Маша с тоской посмотрела на узкое зарешеченное окошко полуподвального помещения, в котором ее и Альберто заперли по приказу Родина. Еще полчаса назад она убедилась, что выбраться отсюда невозможно, и теперь предавалась черной меланхолии.
– Дернул же нас черт связаться с этим пентоталом! – воскликнула она. – Как говорится, не рой другому яму.
– Да, неприятно получилось, – согласился маркиз. – Если Джокер не дай Бог проболтается, что мы брат и сестра, дело примет совсем плохой оборот.
– А какая разница! – безнадежно махнула рукой Арлин. – Все равно живыми нам отсюда не выбраться.

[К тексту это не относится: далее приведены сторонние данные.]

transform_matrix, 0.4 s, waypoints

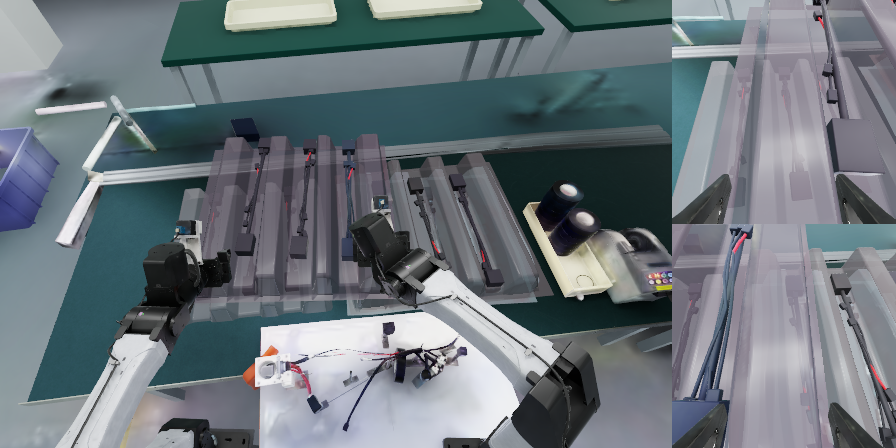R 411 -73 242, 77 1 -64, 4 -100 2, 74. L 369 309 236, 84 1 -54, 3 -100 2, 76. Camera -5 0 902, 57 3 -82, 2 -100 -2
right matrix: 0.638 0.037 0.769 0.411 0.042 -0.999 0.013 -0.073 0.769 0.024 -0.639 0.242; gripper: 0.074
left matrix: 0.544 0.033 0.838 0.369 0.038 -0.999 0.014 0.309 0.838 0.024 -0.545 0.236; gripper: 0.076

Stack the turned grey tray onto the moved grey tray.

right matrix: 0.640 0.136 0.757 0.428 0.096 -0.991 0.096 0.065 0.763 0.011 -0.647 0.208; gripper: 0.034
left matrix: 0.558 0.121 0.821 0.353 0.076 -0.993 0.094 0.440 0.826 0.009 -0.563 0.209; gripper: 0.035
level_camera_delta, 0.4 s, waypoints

– Ну не скажи, – возразил Альберто. – Мы не нужны Генсеку. Его интересуют только деньги, а я могу заплатить ему очень много за наше освобождение. Но если он узнает, что ты моя сестра, он будет постоянно шантажировать меня, угрожая тебе.
– Ты наивный, – сказала девушка. – Возможно, втемную Родин стал бы еще тебя шантажировать, но такие люди, как он, не оставляют в живых свидетелей. Он деньги-то возьмет, а нас все равно прикончит.
– Ну, это мы еще посмотрим! – с наигранной бодростью воскликнул маркиз.
Дверь со скрипом отворилась, и в сопровождении двух вооруженных телохранителей на пороге появился Генсек.
– Привет, братишки и сестренки! – весело воскликнул он.
– Вас срочно просит к телефону Снусмумрик, – прервал веселое застолье Кузьма Блоходавов, передавая трубку Папе Сочинскому. – Похоже, у него плохие новости.
– Черт! – выслушав сообщение Снусмумрика, выругался вор в законе. – Черт, черт, черт!
– Неприятности? – осторожно поинтересовался Серый Кардинал.
– Хуже некуда, – мрачно сказал Папа Сочинский. – Генсек захватил Джокера, маркиза и Машу и послал людей за журналистом.
– Постойте, постойте, – забеспокоился Иван Копилкин. – О какой Маше вы говорите? Уж не о моей ли дочери? И если это так, то кто ее захватил?
– Потом объясню, – сказал Папа Сочинский. – Срочно свяжи меня с капитаном милиции Михаилом Полуподвальным, – попросил он Кузьму.
Михаилу Полуподвальному казалось, что все происходящее нереально. История Жорика о разыскиваемой милицией переодетой мужчиной девушке, неизвестно зачем напросившейся в гости к мафиози-гомосексуалисту, и о подозреваемом в убийстве маркизе, переодевшемся женщиной и также направившемся в дом Генсека, была самой невероятной историей, услышанной им за всю долгую службу сначала в советской, а потом и в российской милиции. Хотя разум и подсказывал Михаилу, что слишком безрассудно ввязываться в прямую конфронтацию с всесильными криминальными структурами, романтическая натура милиционера толкала его на безумства.